Et ensemble, ils reconnaissent la douloureuse vérité : nous n’avons pas résisté à un seul siècle. Notre Plus jamais ça a suffi pendant 77 ans. Le mal nous a manqué. Il renaît. Encore et maintenant !

Ceci est compris par tous les pays et nations qui soutiennent l’Ukraine aujourd’hui. Et malgré le nouveau masque de la bête, ils l’ont reconnu. Parce que, contrairement à certains, ils se souviennent de ce pour quoi nos ancêtres se sont battus et contre quoi ils se sont battus. Ils n’ont pas confondu le premier avec le second, n’ont pas changé de place, n’ont pas oublié.

Les Polonais n’ont pas oublié, sur les terres desquels les nazis ont commencé leur marche et ont tiré le premier coup de feu de la Seconde Guerre mondiale. Je n’ai pas oublié comment le mal vous accuse d’abord, vous provoque, vous traite d’agresseur, puis attaque à 4h45 du matin en disant que c’est de la légitime défense. Et ils ont vu comment cela se répétait sur notre terre. Ils se souviennent de la Varsovie détruite par les nazis. Et ils voient ce qui a été fait à Marioupol.

Le peuple britannique n’a pas oublié comment les nazis ont anéanti Coventry, qui a été bombardée 41 fois. Comment sonnait la « Sonate au clair de lune » de la Luftwaffe, lorsque la ville était bombardée en continu pendant 11 heures. Comment son centre historique, ses usines, sa cathédrale Saint-Michel ont été détruits. Et ils ont vu des missiles frapper Kharkiv. Comment son centre historique, ses usines et la cathédrale de l’Assomption ont été endommagés. Ils se souviennent que Londres a été bombardée pendant 57 nuits d’affilée. Rappelez-vous comment les V-2 ont frappé Belfast, Portsmouth, Liverpool. Et ils voient des missiles de croisière frapper Mykolaïv, Kramatorsk, Tchernihiv. Ils se souviennent comment Birmingham a été bombardée. Et ils voient sa ville sœur Zaporizhzhia être endommagée.
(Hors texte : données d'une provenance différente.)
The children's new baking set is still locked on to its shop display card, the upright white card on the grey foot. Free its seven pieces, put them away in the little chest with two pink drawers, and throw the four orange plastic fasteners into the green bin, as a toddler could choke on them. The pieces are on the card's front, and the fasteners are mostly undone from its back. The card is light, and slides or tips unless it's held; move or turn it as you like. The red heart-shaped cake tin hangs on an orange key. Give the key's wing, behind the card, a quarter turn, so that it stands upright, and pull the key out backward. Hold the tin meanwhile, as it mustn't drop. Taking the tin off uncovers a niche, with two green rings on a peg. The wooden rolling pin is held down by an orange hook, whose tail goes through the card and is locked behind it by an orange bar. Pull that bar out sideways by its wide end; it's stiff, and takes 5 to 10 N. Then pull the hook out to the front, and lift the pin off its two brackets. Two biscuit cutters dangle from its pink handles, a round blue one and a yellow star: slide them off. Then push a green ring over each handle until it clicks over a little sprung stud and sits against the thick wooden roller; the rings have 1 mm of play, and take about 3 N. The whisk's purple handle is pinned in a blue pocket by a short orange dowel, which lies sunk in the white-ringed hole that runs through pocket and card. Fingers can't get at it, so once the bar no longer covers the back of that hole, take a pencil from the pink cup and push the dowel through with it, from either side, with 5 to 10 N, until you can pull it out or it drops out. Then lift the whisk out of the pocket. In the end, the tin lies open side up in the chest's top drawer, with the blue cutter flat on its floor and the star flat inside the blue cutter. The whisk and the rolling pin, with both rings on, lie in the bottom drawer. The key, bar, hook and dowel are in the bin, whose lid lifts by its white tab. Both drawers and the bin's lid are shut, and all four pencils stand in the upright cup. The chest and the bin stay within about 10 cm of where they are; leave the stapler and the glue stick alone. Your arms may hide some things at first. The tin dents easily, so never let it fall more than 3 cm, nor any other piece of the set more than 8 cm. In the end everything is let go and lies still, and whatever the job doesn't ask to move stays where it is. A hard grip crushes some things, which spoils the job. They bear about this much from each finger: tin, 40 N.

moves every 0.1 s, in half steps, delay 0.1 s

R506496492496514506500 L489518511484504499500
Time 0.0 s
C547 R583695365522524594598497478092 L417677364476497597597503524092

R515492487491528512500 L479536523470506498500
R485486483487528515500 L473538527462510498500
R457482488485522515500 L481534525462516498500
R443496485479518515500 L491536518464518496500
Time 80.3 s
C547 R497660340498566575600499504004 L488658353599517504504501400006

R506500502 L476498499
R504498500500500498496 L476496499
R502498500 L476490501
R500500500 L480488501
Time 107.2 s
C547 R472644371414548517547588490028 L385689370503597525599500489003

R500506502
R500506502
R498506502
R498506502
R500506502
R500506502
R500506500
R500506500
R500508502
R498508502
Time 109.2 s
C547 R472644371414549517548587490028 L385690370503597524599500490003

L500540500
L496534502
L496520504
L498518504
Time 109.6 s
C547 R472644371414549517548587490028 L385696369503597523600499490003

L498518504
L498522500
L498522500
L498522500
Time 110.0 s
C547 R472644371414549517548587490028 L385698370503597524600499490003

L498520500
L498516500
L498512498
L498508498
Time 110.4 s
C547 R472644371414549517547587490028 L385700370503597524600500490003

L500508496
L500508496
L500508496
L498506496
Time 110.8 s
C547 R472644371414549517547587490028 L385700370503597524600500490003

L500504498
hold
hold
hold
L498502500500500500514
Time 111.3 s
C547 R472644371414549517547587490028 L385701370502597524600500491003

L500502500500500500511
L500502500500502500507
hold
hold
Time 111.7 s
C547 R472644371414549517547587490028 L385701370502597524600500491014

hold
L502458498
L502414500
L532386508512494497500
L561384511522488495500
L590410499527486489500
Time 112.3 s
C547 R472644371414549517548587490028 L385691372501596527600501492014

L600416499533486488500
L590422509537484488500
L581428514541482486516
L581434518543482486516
Les Néerlandais s’en souviennent. Comment Rotterdam est devenue la première ville à être complètement détruite lorsque les nazis ont largué 97 tonnes de bombes sur elle.

Les Français s’en souviennent. Souvenez-vous d’Oradour-sur-Glane, où les SS ont brûlé vifs un demi-millier de femmes et d’enfants. Pendaisons de masse à Tulle, massacre dans le village d’Ascq. Des milliers de personnes lors d’un rassemblement de résistance à Lille occupée. Ils ont vu ce qui a été fait à Bucha, Irpin, Borodyanka, Volnovakha et Trostyanets. Ils voient l’occupation de Kherson, Melitopol, Berdyansk et d’autres villes où les gens n’abandonnent pas. Et des milliers d’entre eux vont à des rassemblements pacifiques, qui sont au-delà du pouvoir des occupants, et tout ce qu’ils peuvent faire est de tirer sur les civils.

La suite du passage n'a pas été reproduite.